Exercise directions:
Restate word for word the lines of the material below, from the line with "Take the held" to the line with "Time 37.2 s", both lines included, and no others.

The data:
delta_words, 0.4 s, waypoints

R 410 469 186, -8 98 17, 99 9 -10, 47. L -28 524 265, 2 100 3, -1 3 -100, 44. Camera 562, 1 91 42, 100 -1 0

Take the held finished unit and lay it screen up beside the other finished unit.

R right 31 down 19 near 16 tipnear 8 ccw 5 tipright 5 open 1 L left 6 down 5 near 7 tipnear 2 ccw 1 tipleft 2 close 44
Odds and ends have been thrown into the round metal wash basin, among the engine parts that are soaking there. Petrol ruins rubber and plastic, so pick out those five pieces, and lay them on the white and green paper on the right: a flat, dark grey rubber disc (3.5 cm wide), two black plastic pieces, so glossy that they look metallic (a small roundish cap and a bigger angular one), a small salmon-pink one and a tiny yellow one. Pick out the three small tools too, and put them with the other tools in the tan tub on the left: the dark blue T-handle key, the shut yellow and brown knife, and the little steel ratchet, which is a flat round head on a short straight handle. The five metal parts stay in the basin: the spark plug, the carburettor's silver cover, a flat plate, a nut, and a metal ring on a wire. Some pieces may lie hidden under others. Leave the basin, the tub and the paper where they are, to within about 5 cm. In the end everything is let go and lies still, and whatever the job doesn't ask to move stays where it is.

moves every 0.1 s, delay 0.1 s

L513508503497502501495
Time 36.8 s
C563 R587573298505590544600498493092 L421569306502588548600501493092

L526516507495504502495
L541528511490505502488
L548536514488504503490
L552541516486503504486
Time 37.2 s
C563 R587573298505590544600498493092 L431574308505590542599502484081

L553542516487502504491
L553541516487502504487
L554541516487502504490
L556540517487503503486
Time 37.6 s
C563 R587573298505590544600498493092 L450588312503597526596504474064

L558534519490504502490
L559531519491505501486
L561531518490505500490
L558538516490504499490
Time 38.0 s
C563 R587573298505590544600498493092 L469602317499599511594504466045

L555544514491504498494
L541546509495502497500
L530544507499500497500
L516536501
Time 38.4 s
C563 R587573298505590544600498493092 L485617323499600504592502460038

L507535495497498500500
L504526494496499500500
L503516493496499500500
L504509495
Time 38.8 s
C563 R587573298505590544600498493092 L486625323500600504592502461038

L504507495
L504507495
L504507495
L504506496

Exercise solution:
Take the held finished unit and lay it screen up beside the other finished unit.

R right 31 down 19 near 16 tipnear 8 ccw 5 tipright 5 open 1 L left 6 down 5 near 7 tipnear 2 ccw 1 tipleft 2 close 44
Odds and ends have been thrown into the round metal wash basin, among the engine parts that are soaking there. Petrol ruins rubber and plastic, so pick out those five pieces, and lay them on the white and green paper on the right: a flat, dark grey rubber disc (3.5 cm wide), two black plastic pieces, so glossy that they look metallic (a small roundish cap and a bigger angular one), a small salmon-pink one and a tiny yellow one. Pick out the three small tools too, and put them with the other tools in the tan tub on the left: the dark blue T-handle key, the shut yellow and brown knife, and the little steel ratchet, which is a flat round head on a short straight handle. The five metal parts stay in the basin: the spark plug, the carburettor's silver cover, a flat plate, a nut, and a metal ring on a wire. Some pieces may lie hidden under others. Leave the basin, the tub and the paper where they are, to within about 5 cm. In the end everything is let go and lies still, and whatever the job doesn't ask to move stays where it is.

moves every 0.1 s, delay 0.1 s

L513508503497502501495
Time 36.8 s
C563 R587573298505590544600498493092 L421569306502588548600501493092

L526516507495504502495
L541528511490505502488
L548536514488504503490
L552541516486503504486
Time 37.2 s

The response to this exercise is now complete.